NSF Award: Using NLP to Identify Suspicious Transactions in Omnichannel Online C2C Marketplaces

Baylor University has been awarded funding under the SaTC program for Enabling Interdisciplinary Collaboration; a grant led by Principal Investigator Dr. Pablo Rivas and an amazing group of multidisciplinary researchers formed by:

  • Dr. Gissella Bichler from California State University San Bernardino, Center for Criminal Justice Research, School of Criminology and Criminal Justice.
  • Dr. Tomas Cerny is at Baylor University in the Computer Science Department, leading software engineering research.
  • Dr. Laurie Giddens from the University of North Texas, a faculty member at the G. Brint Ryan College of Business.
  • Dr. Stacy Petter is at Wake Forest University in the School of Business. She and Dr. Giddens have extensive research and funding in human trafficking research.
  • Dr. Javier Turek, a Research Scientist in Machine Learning at Intel Labs, is our collaborator in matters related to machine learning for natural language processing.

We also have two Ph.D. students working on this project: Alejandro Rodriguez and Korn Sooksatra.

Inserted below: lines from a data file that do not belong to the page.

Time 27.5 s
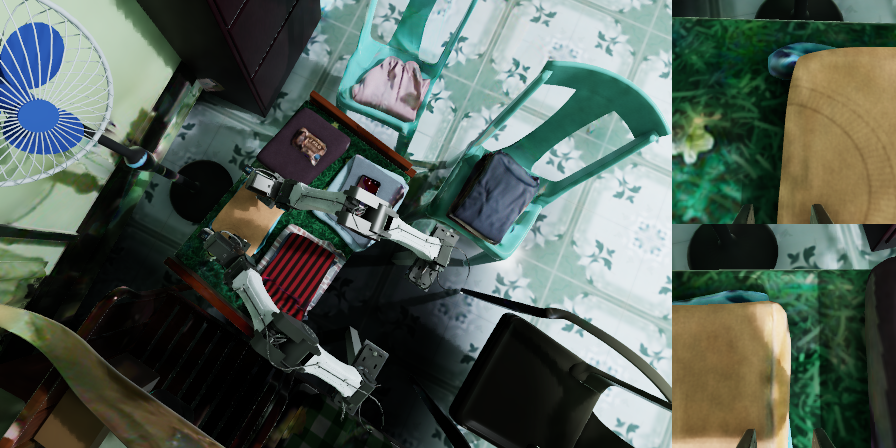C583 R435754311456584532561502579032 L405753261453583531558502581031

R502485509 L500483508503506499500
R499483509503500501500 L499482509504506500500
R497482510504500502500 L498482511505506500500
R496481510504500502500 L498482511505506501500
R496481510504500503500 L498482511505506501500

This project was motivated by the increasing pattern of people buying and selling goods and services directly from other people via online marketplaces. While many online marketplaces enable transactions among reputable buyers and sellers, some platforms are vulnerable to suspicious transactions. This project investigates whether it is possible to automate the detection of illegal goods or services within online marketplaces. First, the project team will analyze the text of online advertisements and marketplace policies to identify indicators of suspicious activity. Then, the team will adapt the findings to a specific context to locate stolen motor vehicle parts advertised via online marketplaces. Together, the work will lead to general ways to identify signals of illegal online sales that can be used to help people choose trustworthy marketplaces and avoid illicit actors. This project will also provide law enforcement agencies and online marketplaces with insights to gather evidence on illicit goods or services on those marketplaces.

This research assesses the feasibility of modeling illegal activity in online consumer-to-consumer (C2C) platforms, using platform characteristics, seller profiles, and advertisements to prioritize investigations using actionable intelligence extracted from open-source information. The project is organized around three main steps. First, the research team will combine knowledge from computer science, criminology, and information systems to analyze online marketplace technology platform policies and identify platform features, policies, and terms of service that make platforms more vulnerable to criminal activity. Second, building on the understanding of platform vulnerabilities developed in the first step, the researchers will generate and train deep learning-based language models to detect illicit online commerce. Finally, to assess the generalizability of the identified markers, the investigators will apply the models to markets for motor vehicle parts, a licit marketplace that sometimes includes sellers offering stolen goods. This project establishes a cross-disciplinary partnership among a diverse group of researchers from different institutions and academic disciplines with collaborators from law enforcement and industry to develop practical, actionable insights.

Self-supervised modeling. After providing a corpus associated with a C2C domain of interest and ontologies, we will extract features followed by attention mechanisms for self-supervised and supervised tasks. The self-supervised models include the completion of missing information and domain-specific text encoding for learning representations. Then supervised tasks will leverage these representations to learn the relationships with targets.